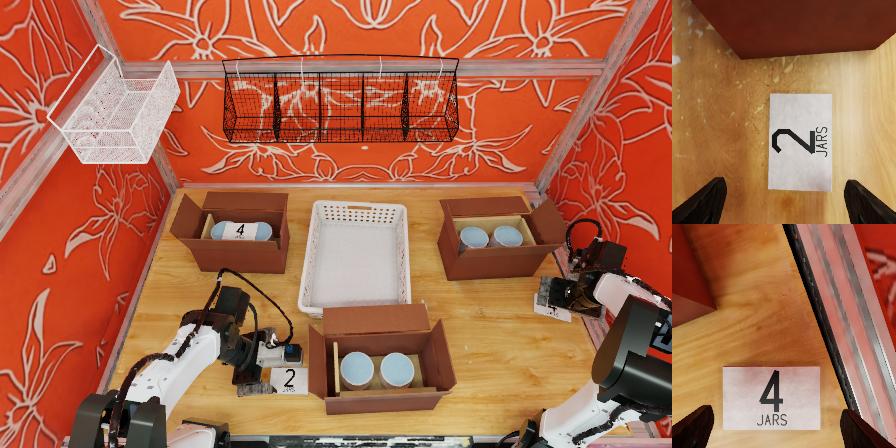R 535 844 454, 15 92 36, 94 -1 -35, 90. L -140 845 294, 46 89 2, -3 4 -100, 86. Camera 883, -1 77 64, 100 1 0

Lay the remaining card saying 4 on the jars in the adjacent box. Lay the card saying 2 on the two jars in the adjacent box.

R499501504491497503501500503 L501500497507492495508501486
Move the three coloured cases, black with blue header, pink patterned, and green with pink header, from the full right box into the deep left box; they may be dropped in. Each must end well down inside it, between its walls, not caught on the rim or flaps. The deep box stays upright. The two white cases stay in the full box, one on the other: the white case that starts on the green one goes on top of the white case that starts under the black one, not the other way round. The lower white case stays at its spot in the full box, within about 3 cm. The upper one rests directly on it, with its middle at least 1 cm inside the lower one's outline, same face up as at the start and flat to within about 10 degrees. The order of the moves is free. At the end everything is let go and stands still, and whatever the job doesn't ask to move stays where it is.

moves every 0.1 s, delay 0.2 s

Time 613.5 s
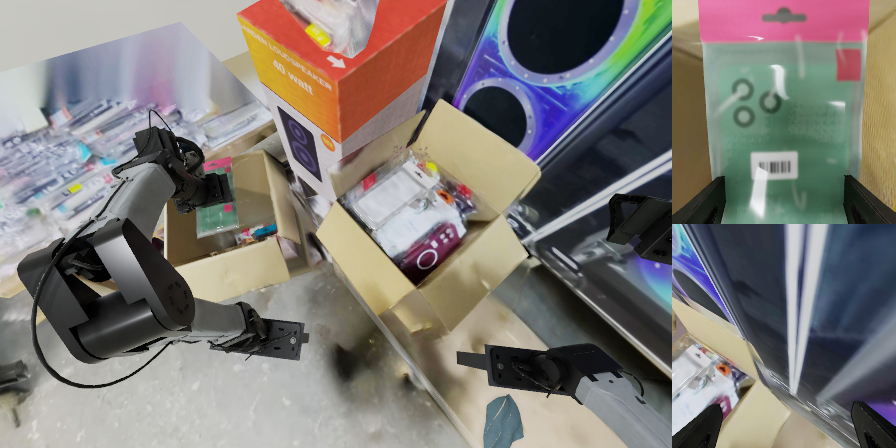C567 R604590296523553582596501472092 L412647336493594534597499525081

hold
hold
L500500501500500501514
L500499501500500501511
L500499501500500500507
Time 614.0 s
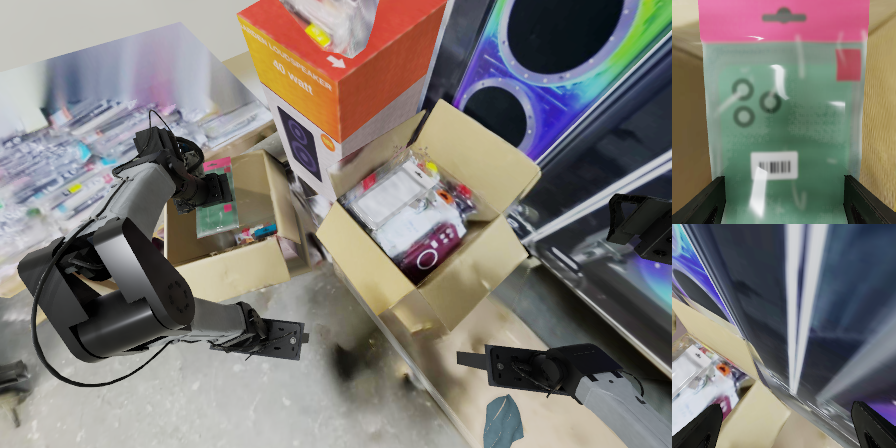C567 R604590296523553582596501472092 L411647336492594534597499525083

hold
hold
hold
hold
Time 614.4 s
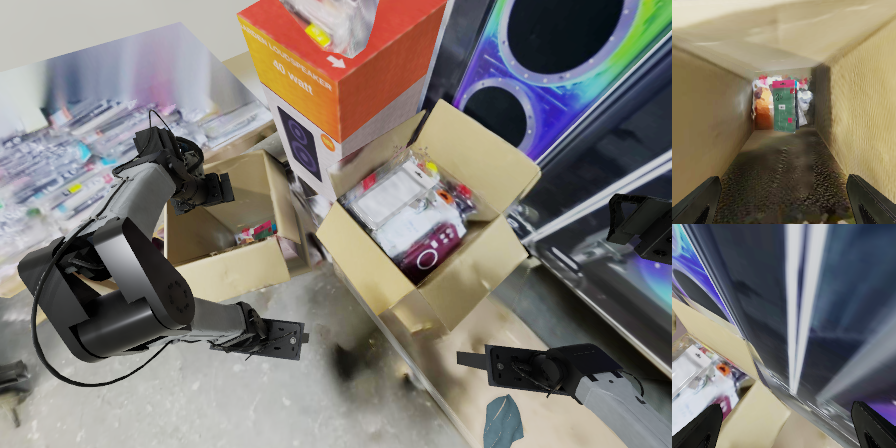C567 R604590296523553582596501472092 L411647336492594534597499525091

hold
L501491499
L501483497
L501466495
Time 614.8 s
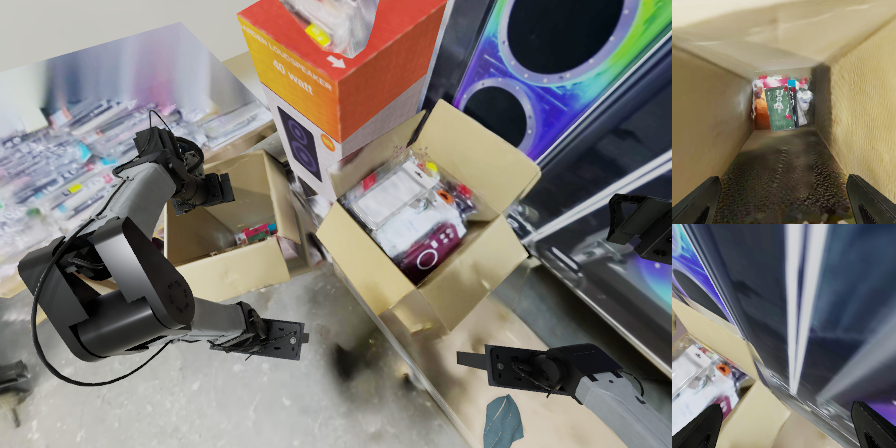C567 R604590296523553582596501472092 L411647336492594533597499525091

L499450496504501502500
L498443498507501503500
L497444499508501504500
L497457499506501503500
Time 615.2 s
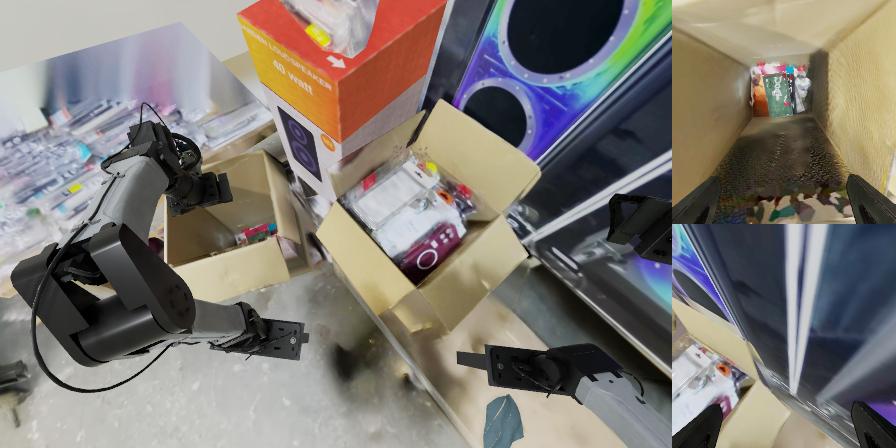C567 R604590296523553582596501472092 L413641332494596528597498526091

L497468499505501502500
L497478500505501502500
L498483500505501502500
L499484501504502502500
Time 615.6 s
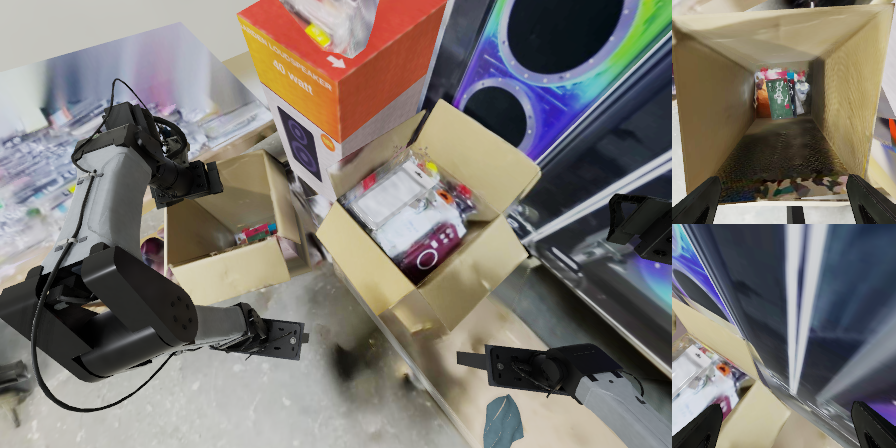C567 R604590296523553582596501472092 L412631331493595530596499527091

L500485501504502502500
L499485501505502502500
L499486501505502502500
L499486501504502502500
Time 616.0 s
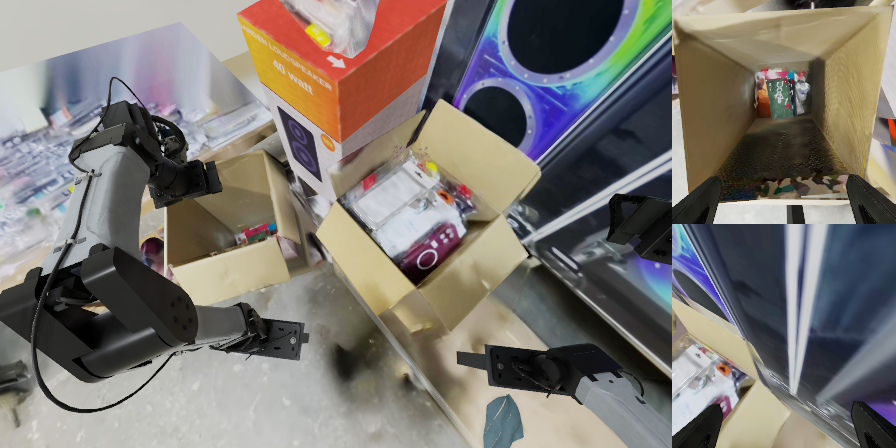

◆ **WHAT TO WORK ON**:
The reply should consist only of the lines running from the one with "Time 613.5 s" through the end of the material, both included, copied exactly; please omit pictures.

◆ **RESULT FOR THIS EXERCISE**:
Time 613.5 s
C567 R604590296523553582596501472092 L412647336493594534597499525081

hold
hold
L500500501500500501514
L500499501500500501511
L500499501500500500507
Time 614.0 s
C567 R604590296523553582596501472092 L411647336492594534597499525083

hold
hold
hold
hold
Time 614.4 s
C567 R604590296523553582596501472092 L411647336492594534597499525091

hold
L501491499
L501483497
L501466495
Time 614.8 s
C567 R604590296523553582596501472092 L411647336492594533597499525091

L499450496504501502500
L498443498507501503500
L497444499508501504500
L497457499506501503500
Time 615.2 s
C567 R604590296523553582596501472092 L413641332494596528597498526091

L497468499505501502500
L497478500505501502500
L498483500505501502500
L499484501504502502500
Time 615.6 s
C567 R604590296523553582596501472092 L412631331493595530596499527091

L500485501504502502500
L499485501505502502500
L499486501505502502500
L499486501504502502500
Time 616.0 s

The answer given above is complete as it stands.